Dans la quasi totalité des sommets mondiaux, les véritables accords sont conclus dans le cadre des activités collatérales. À La Havane, le plus important a été souscrit par l’Inde et le Pakistan, tous les deux en possession d’armes nucléaires. Dans une maison de protocole du gouvernement cubain, le premier ministre indien, Manmohan Singh, et le président pakistanais, Pervez Musharraf, ont décidé de reprendre les négociations de paix interrompues après les attaques des trains de Mumbai en juillet 2006.

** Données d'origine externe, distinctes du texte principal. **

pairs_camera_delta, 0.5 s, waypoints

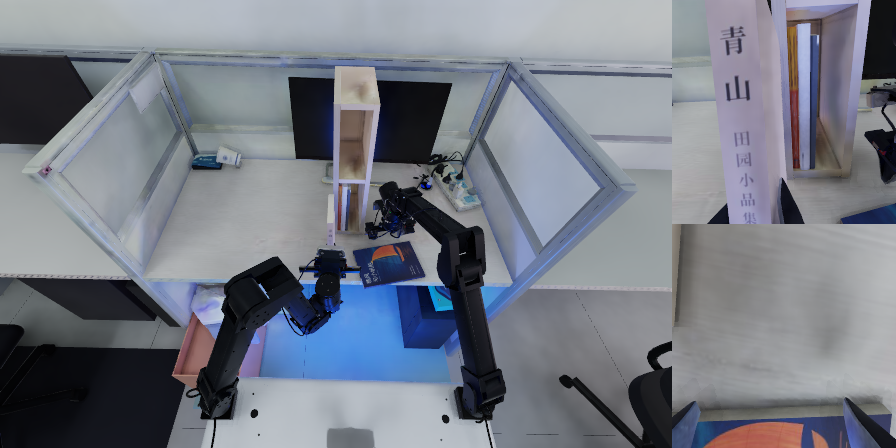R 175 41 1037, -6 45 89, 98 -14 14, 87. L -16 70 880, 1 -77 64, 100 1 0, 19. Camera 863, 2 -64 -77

Cette rencontre, qu’a-t-elle apporté aux habitants de La Havane et aux touristes ? Quelques semaines avant la réunion, la capitale – selon le critère d’une Havanaise – « s’est maquillée ». Les rues ont été pavées, les bâtiments peints. Des plantes en pots ont orné divers points de la ville. Le gouvernement cubain a déclaré que les milliers d’ordinateurs importés pour le rendez-vous seraient donnés aux écoles cubaines.

Et les bénéfices pour d’autres visiteurs ? Eh bien, vous constaterez que votre hôtel a fait l’objet d’une certaine rénovation. Et si vous avez la chance de louer l’une des BMW spécialement importées pour l’occasion, vous pourrez vous demander lequel de ces présidents s’y est assis pour la dernière fois.